The ESCAPE Hettrick-Bowyer telescope comprises a grazing-incidence mirror that focus ultraviolet light through a spectral filter, where a secondary mirror module directs light to a set of grazing-incidence gratings and a set of normal-incidence gratings that disperse light as spectra onto the microchannel plate detector. This ultimately results in spectra ranging from 80 Å to 825 Å (EUV) and from 1280 Å to 1650 Å (FUV) with 1 Å resolution. Once downlinked and processed, these measurements will be accessible on Mikulski Archive for Space Telescopes (MAST).

==Construction==

ESCAPE is being designed and built by several institutions, led by Principal Investigator Kevin France at the Laboratory for Atmospheric and Space Physics (LASP), a research institute at University of Colorado Boulder.

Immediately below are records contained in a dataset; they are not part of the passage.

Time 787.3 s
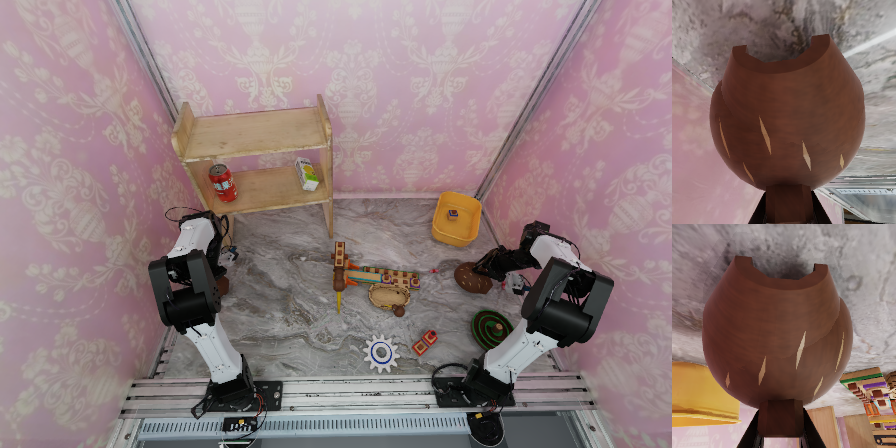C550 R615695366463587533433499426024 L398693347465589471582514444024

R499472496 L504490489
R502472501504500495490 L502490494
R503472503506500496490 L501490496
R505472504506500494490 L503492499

- LASP is responsible for the overall project, instrument design, instrument integration, mission operations, and science data processing.
- Ball Aerospace provides the spacecraft bus, integrates it with the telescope, and performs spacecraft level environmental testing.
- Marshall Space Flight Center and Smithsonian Astrophysical Observatory jointly manufacture, assembles, and align the concentric, grazing incidence mirrors optimized for ESCAPE's observing bandpass.
- Pennsylvania State University provides the custom gratings that disperse incoming light into spectra.
- University of California Berkeley provides the specialized detector.